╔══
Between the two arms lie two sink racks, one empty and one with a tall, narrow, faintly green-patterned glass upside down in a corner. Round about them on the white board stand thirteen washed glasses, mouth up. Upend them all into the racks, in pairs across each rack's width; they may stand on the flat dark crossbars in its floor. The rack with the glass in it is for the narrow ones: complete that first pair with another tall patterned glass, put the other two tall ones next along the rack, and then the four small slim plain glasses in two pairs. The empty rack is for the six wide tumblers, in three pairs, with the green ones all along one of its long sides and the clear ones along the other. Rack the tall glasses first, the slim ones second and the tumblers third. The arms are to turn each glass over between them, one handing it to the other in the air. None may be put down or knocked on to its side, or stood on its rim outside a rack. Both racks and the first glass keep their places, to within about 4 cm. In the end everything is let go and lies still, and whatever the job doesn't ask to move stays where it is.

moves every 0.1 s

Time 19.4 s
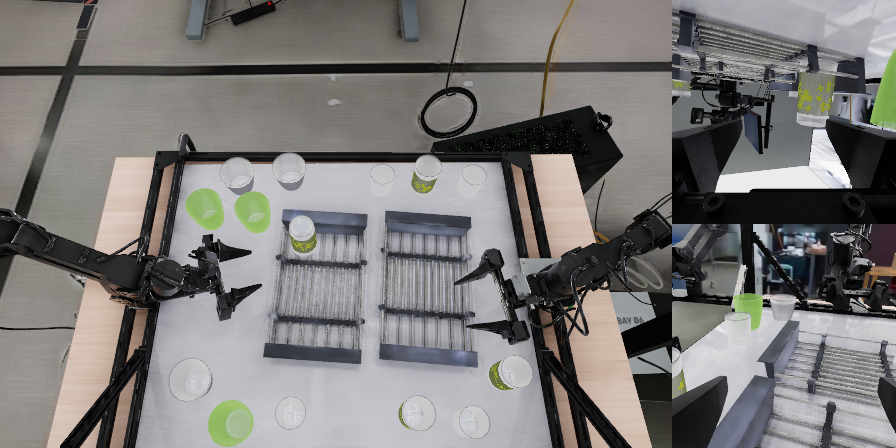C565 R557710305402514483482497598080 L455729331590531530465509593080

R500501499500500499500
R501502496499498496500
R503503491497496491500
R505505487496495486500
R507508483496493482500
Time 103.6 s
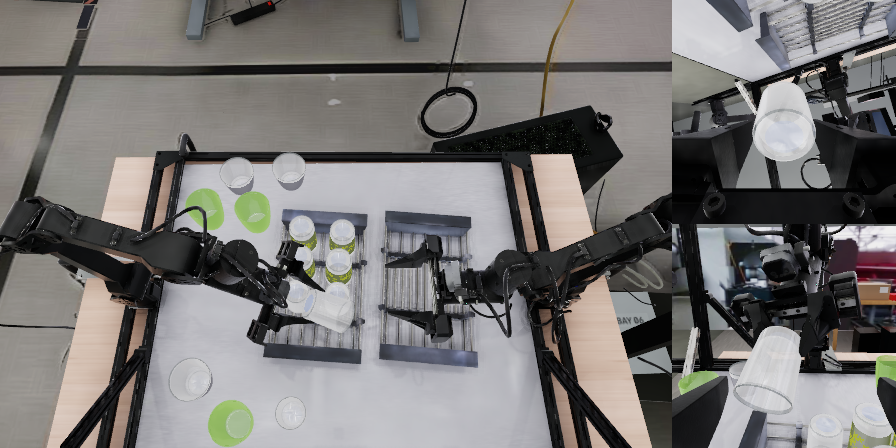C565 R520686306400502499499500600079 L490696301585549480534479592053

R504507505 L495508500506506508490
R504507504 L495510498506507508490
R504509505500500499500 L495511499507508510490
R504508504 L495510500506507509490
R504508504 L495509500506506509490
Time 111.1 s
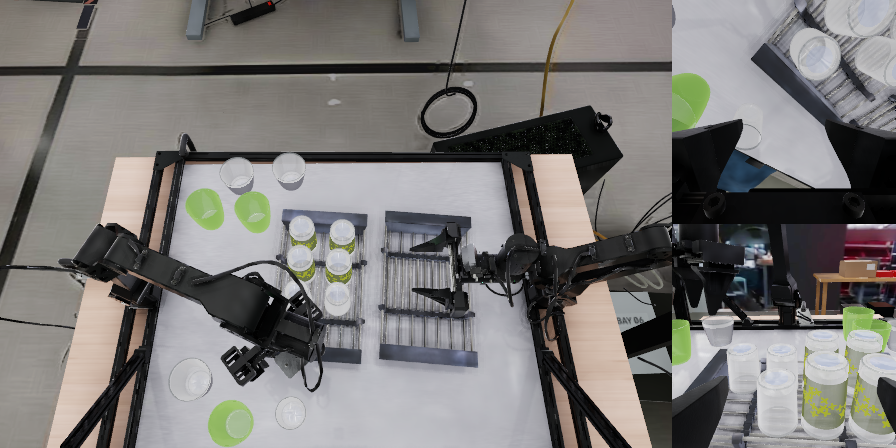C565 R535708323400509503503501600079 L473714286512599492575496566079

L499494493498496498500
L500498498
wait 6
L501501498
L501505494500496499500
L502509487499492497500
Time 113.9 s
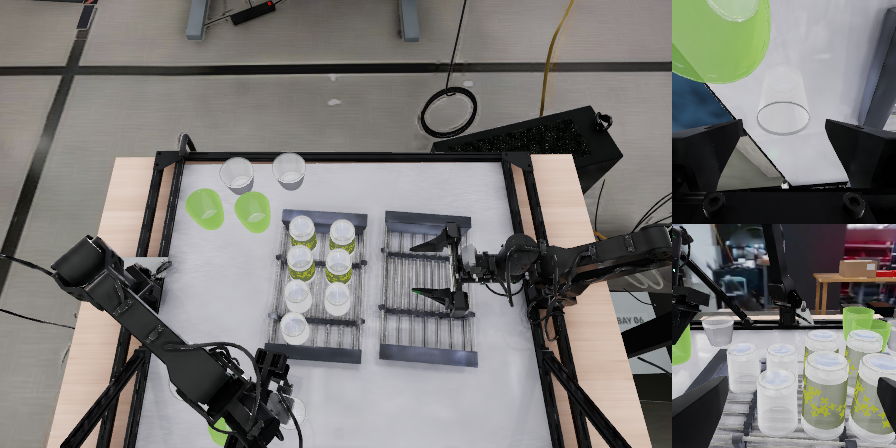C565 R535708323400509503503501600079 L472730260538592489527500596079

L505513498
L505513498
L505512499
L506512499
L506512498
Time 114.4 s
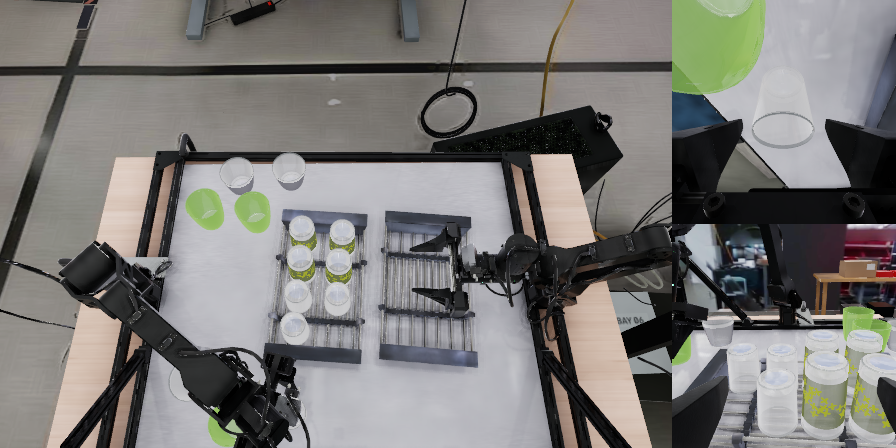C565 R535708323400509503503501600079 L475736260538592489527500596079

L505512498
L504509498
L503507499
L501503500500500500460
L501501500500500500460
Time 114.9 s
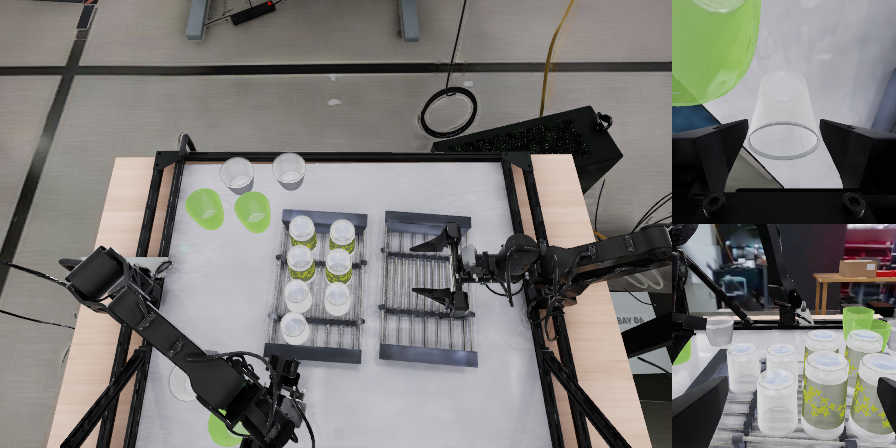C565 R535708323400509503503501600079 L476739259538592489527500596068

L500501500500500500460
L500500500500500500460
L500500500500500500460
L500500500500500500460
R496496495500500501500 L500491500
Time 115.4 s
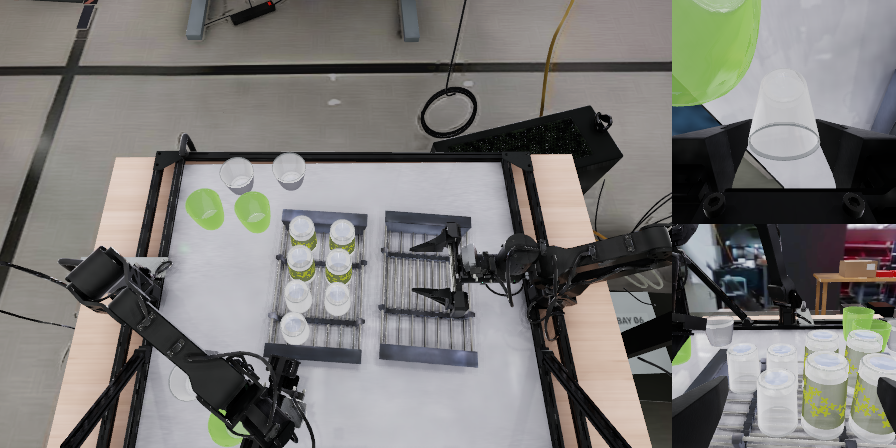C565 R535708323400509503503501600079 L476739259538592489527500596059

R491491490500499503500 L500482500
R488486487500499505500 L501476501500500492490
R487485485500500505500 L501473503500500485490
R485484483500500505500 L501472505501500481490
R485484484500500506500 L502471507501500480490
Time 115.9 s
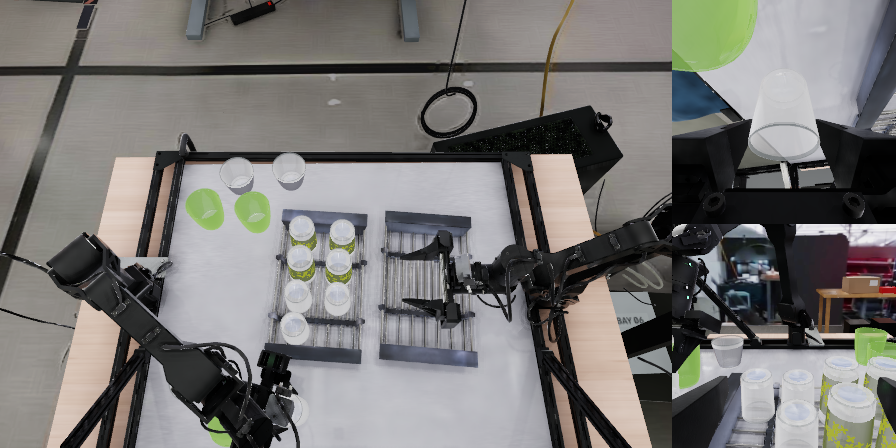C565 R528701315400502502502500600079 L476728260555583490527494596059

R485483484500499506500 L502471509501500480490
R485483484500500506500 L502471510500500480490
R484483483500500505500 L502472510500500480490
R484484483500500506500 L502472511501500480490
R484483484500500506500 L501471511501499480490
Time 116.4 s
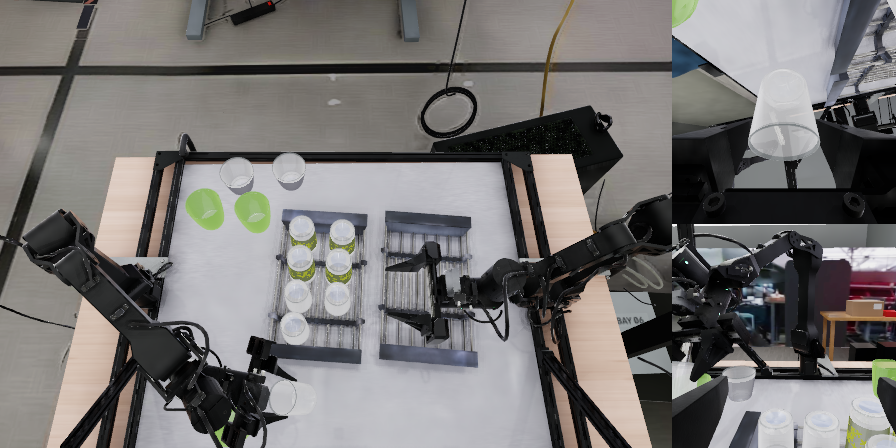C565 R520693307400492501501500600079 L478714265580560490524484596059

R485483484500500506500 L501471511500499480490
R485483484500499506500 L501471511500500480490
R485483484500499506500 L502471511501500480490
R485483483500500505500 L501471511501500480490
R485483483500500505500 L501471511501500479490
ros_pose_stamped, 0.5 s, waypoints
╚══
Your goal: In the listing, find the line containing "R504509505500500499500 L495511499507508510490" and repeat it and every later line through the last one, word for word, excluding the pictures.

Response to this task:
R504509505500500499500 L495511499507508510490
R504508504 L495510500506507509490
R504508504 L495509500506506509490
Time 111.1 s
C565 R535708323400509503503501600079 L473714286512599492575496566079

L499494493498496498500
L500498498
wait 6
L501501498
L501505494500496499500
L502509487499492497500
Time 113.9 s
C565 R535708323400509503503501600079 L472730260538592489527500596079

L505513498
L505513498
L505512499
L506512499
L506512498
Time 114.4 s
C565 R535708323400509503503501600079 L475736260538592489527500596079

L505512498
L504509498
L503507499
L501503500500500500460
L501501500500500500460
Time 114.9 s
C565 R535708323400509503503501600079 L476739259538592489527500596068

L500501500500500500460
L500500500500500500460
L500500500500500500460
L500500500500500500460
R496496495500500501500 L500491500
Time 115.4 s
C565 R535708323400509503503501600079 L476739259538592489527500596059

R491491490500499503500 L500482500
R488486487500499505500 L501476501500500492490
R487485485500500505500 L501473503500500485490
R485484483500500505500 L501472505501500481490
R485484484500500506500 L502471507501500480490
Time 115.9 s
C565 R528701315400502502502500600079 L476728260555583490527494596059

R485483484500499506500 L502471509501500480490
R485483484500500506500 L502471510500500480490
R484483483500500505500 L502472510500500480490
R484484483500500506500 L502472511501500480490
R484483484500500506500 L501471511501499480490
Time 116.4 s
C565 R520693307400492501501500600079 L478714265580560490524484596059

R485483484500500506500 L501471511500499480490
R485483484500499506500 L501471511500500480490
R485483484500499506500 L502471511501500480490
R485483483500500505500 L501471511501500480490
R485483483500500505500 L501471511501500479490
ros_pose_stamped, 0.5 s, waypoints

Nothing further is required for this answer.